原來,他們倆便是那晚刺殺龍兵的五人其中的兩人,而這個安老就是那個領頭的高手。兩大高手同時出手對付連站立都成問題的龍兵,結果很顯然——龍兵必死!
眼看龍兵危在旦夕,已經搖搖欲墜,再無還手之力,即將死在這兩個卑鄙小人的手下時,遠處“轟”然一聲巨響,一道拳勁淩厲無匹的擊來,將安老的指力與姬無塵的劍勢一舉擊散,勁氣四溢間,更將兩人逼退三步。
定晴一看,安老油然大怒。
“溫先生,你這是什麼意思?龍兵是你們狼族和我們洞仙教的共同敵人,我們出手除去他有什麼不對嗎?”安老強自壓抑怒氣說道。
溫錄施施然走來,站定,負手望向二人,嘴角帶有一絲不屑。
“我們高山人崇拜英雄,鄙視小人。這個龍兵雖然是我們的敵人,可我們寧願他用英雄的方法死去,也不願親手殺死他,你們明白了嗎?”
說罷,遠遠望了安圖一眼,眼神裡充滿了失望與傷感,心中暗想,為什麼烏力吉那樣的英雄卻生出了這樣一個敗絮其中的兒子。
龍兵嘴角帶血,凝神看著溫錄,重傷力竭之下雖然心智模糊,但卻依然將這番話聽得明明白。
“溫先生,謝謝你!”龍兵由衷地說道。
言罷,強自支撐重傷的身軀,緩緩望向遠處的人群中的安圖,隨後搖搖頭,重又轉頭望向溫錄,從背上再次解下那把冰火神刀。
“溫先生,我剛才除去與安圖決戰外,你可曾看到我用這把神刀傷害過一個狼族戰士?”龍兵忽然間問起這個奇怪的問題。
“沒有。”溫錄神色一黯,別過臉去,不忍再看龍兵。“溫先生,你一定知道我為什麼不使用這把冰火神刀的原因。”龍兵勉強露出一絲笑容說道。
“是的,你不願意用這把高山上的神刀傷害任何一位高山人,你要對得這把神刀,對得起巴喀先祖。”溫錄充滿感情地說道。
聽到此處,周圍的狼族戰士們,心下一陣羞愧,一陣感動,人人心裡濤伏波湧。
“但是,現在,我要用這把神刀來終結我自己的生命,我要像個高山人心裡的英雄一樣死去,唯有這樣,才不負這把神刀!”龍兵慘然一笑。生命,正飛快地從他身上消逝。
他繼續說下去,聲音漸漸微弱,“安圖,他不配擁有這把神刀。可是,這把神刀畢竟是高山聖物,還是要由高山人來掌握。卑鄙無恥的小人如果擁有了它,只會憑白玷汙它,您是高山狼族的月神,英雄蓋世,胸襟磊落,也只有你配擁有這把神刀。待我死後,我希望你來保管這把神刀,待參透天地之秘時,再把它送回天峽。”
說罷,眼中重新神光大盛,刀架脖頸之中,心中狂嘶一聲,“師傅,我對不起你的教化之恩;天香,你,保重……”,眼中兩行英雄淚緩緩溢位,功聚雙手,就待運力劃下。
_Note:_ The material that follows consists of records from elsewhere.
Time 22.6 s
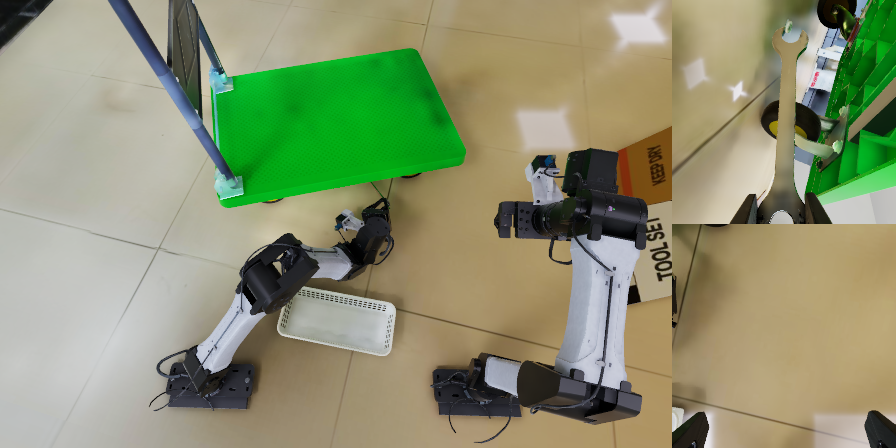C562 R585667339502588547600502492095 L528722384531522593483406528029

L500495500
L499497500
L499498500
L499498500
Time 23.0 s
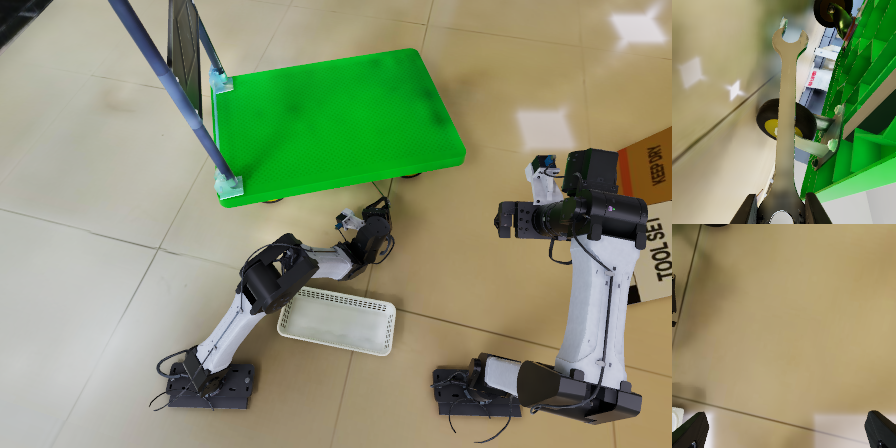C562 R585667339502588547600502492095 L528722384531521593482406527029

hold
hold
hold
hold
眾人都下意識的一閉眼,不忍淬睹這個英雄蓋世的人物那血光崩現的慘烈一幕。
“龍兵,你死了我也不活。”一聲厲叫遠遠傳來,白色的身影沖破人群,飛般向場中疾射。錯愕之間,眾狼族戰士甚至沒有人加以阻擋。
龍兵一怔,他心裡那個人,還是來了,難道她要與自己一同赴死嗎?
雙目迷離,向聲音起處望去,塞莉亞早已經電射至身旁。下一刻,她已經扶住了搖搖欲墜的龍兵,沒有說話,滿目淚水,滿懷傷情。“你真要舍我而去麼?”塞莉亞悽苦地問道。龍兵勉強露出微笑,輕輕將塞莉亞耳邊被風吹亂的發絲理順壓至耳後,動作輕柔、舒緩,像是愛撫著一件易碎的玉器。
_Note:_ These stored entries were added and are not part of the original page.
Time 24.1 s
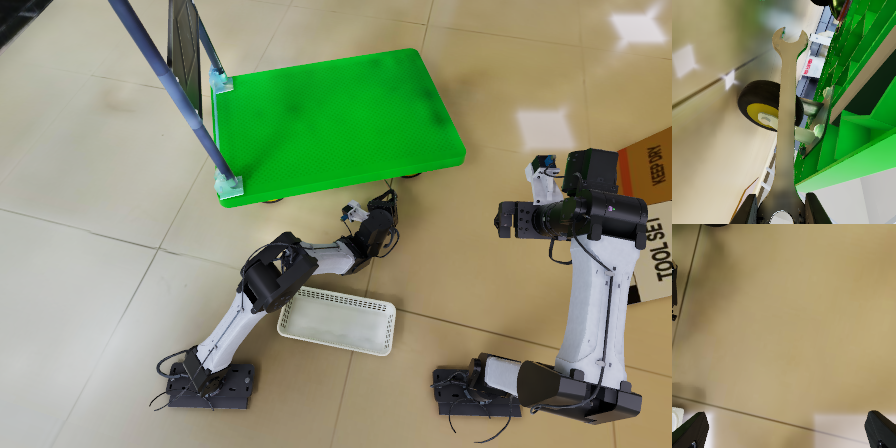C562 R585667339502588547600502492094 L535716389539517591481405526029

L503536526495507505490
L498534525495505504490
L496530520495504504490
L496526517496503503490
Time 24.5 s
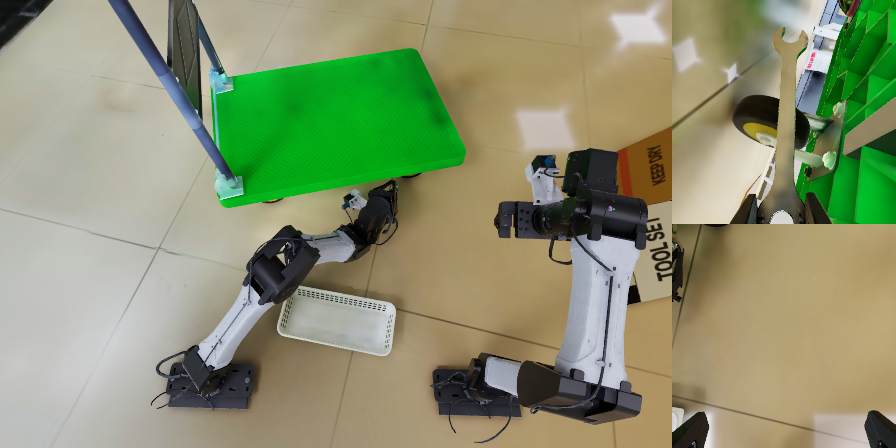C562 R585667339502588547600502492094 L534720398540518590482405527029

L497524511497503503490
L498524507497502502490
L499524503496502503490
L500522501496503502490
“天香,你不應該來。也許,這是我最後一次為你挽青絲了。”龍兵又是慘然一笑,張張嘴,還想再說些什麼,卻驀地沉下頭去,昏了過去。
他本抱了必死之心想以英雄的方式了結自己,可是塞莉亞這一來,牽動了他心底深處最易崩折的那根弓弦,他不願塞莉亞與自己一同赴死,可又保護不了自己心愛的人,急痛攻心再加上傷勢過重,不由地昏了過去。